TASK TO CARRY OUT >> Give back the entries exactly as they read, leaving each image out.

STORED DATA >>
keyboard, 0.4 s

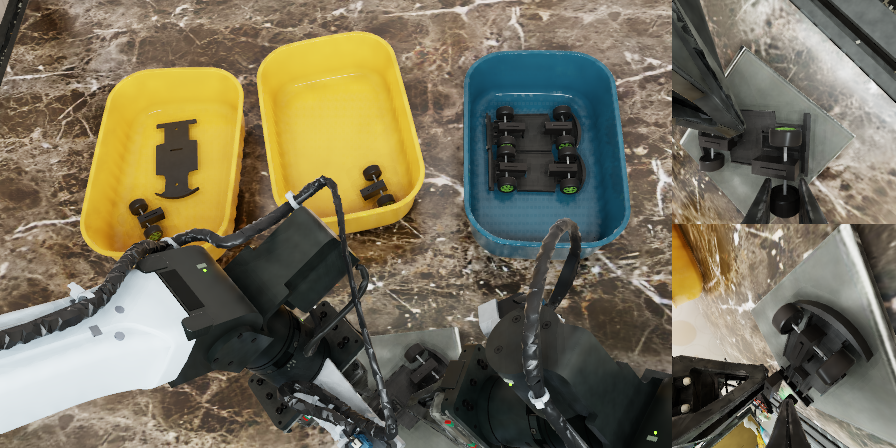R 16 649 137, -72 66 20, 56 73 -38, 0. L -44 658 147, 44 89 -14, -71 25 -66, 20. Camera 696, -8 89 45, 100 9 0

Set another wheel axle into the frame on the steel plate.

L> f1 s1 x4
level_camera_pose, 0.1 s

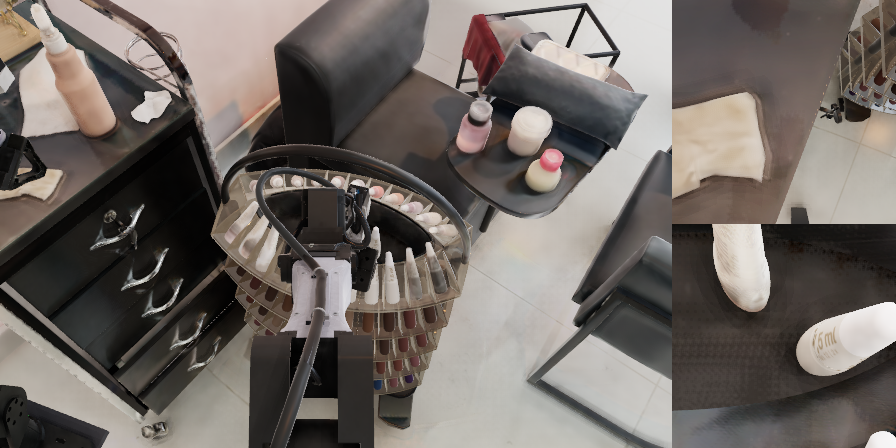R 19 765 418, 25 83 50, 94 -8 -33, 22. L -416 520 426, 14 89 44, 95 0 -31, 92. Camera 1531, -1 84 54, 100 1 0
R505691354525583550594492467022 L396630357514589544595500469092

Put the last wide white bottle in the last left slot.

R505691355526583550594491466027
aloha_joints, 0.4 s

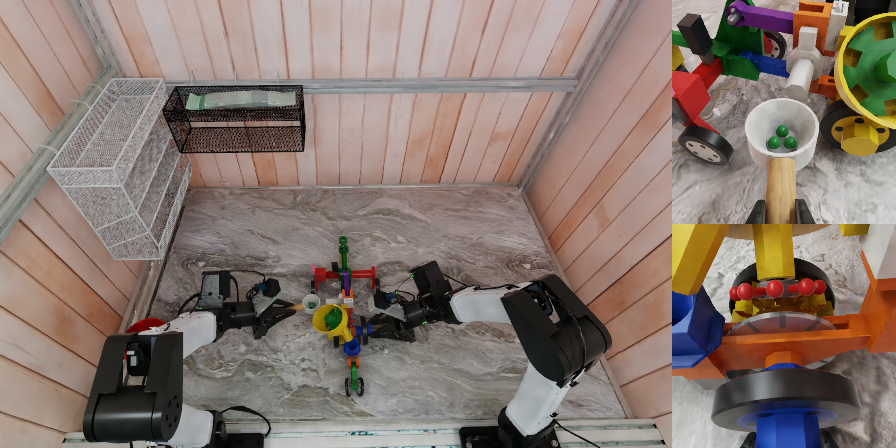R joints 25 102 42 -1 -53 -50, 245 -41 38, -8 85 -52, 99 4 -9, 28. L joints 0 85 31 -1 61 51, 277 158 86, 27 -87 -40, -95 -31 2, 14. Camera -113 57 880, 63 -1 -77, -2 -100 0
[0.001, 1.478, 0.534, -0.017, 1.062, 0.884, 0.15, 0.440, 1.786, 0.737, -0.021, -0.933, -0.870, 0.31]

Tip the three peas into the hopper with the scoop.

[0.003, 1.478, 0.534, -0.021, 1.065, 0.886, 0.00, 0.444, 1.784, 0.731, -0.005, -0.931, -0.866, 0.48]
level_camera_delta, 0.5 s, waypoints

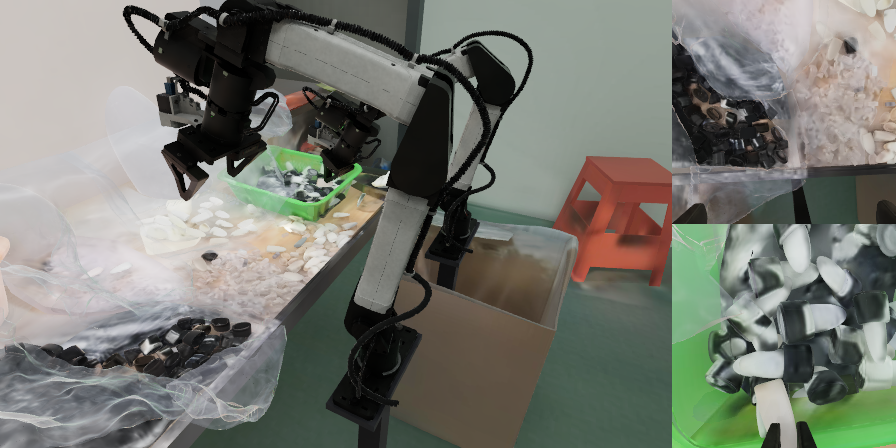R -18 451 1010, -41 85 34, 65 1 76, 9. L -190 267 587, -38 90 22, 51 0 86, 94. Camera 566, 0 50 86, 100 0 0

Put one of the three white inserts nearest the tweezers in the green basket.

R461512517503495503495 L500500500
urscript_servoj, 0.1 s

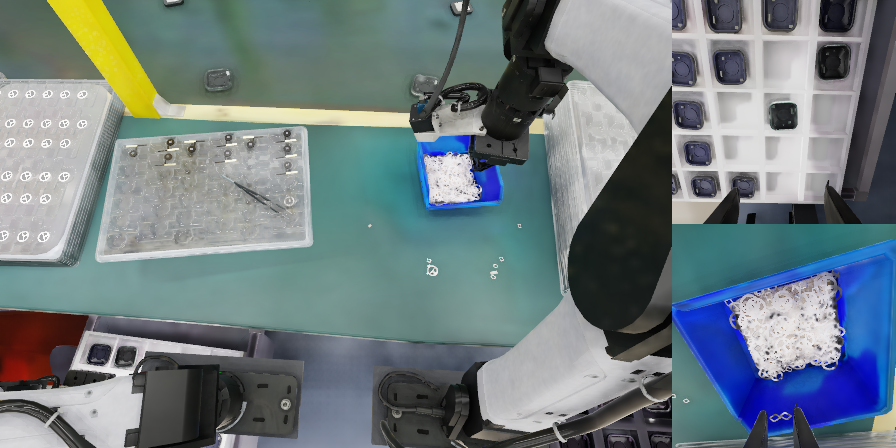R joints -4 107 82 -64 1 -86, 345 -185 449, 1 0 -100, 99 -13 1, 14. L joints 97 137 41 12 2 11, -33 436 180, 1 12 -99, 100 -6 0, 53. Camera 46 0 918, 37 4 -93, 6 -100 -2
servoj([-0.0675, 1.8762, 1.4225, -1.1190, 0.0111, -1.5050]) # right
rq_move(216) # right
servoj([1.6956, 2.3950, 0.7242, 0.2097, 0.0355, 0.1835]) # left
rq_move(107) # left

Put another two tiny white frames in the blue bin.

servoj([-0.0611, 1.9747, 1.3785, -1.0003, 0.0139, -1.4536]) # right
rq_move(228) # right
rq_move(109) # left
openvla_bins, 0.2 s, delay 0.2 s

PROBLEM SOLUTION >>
keyboard, 0.4 s

R 16 649 137, -72 66 20, 56 73 -38, 0. L -44 658 147, 44 89 -14, -71 25 -66, 20. Camera 696, -8 89 45, 100 9 0

Set another wheel axle into the frame on the steel plate.

L> f1 s1 x4
level_camera_pose, 0.1 s

R 19 765 418, 25 83 50, 94 -8 -33, 22. L -416 520 426, 14 89 44, 95 0 -31, 92. Camera 1531, -1 84 54, 100 1 0
R505691354525583550594492467022 L396630357514589544595500469092

Put the last wide white bottle in the last left slot.

R505691355526583550594491466027
aloha_joints, 0.4 s

R joints 25 102 42 -1 -53 -50, 245 -41 38, -8 85 -52, 99 4 -9, 28. L joints 0 85 31 -1 61 51, 277 158 86, 27 -87 -40, -95 -31 2, 14. Camera -113 57 880, 63 -1 -77, -2 -100 0
[0.001, 1.478, 0.534, -0.017, 1.062, 0.884, 0.15, 0.440, 1.786, 0.737, -0.021, -0.933, -0.870, 0.31]

Tip the three peas into the hopper with the scoop.

[0.003, 1.478, 0.534, -0.021, 1.065, 0.886, 0.00, 0.444, 1.784, 0.731, -0.005, -0.931, -0.866, 0.48]
level_camera_delta, 0.5 s, waypoints

R -18 451 1010, -41 85 34, 65 1 76, 9. L -190 267 587, -38 90 22, 51 0 86, 94. Camera 566, 0 50 86, 100 0 0

Put one of the three white inserts nearest the tweezers in the green basket.

R461512517503495503495 L500500500
urscript_servoj, 0.1 s

R joints -4 107 82 -64 1 -86, 345 -185 449, 1 0 -100, 99 -13 1, 14. L joints 97 137 41 12 2 11, -33 436 180, 1 12 -99, 100 -6 0, 53. Camera 46 0 918, 37 4 -93, 6 -100 -2
servoj([-0.0675, 1.8762, 1.4225, -1.1190, 0.0111, -1.5050]) # right
rq_move(216) # right
servoj([1.6956, 2.3950, 0.7242, 0.2097, 0.0355, 0.1835]) # left
rq_move(107) # left

Put another two tiny white frames in the blue bin.

servoj([-0.0611, 1.9747, 1.3785, -1.0003, 0.0139, -1.4536]) # right
rq_move(228) # right
rq_move(109) # left
openvla_bins, 0.2 s, delay 0.2 s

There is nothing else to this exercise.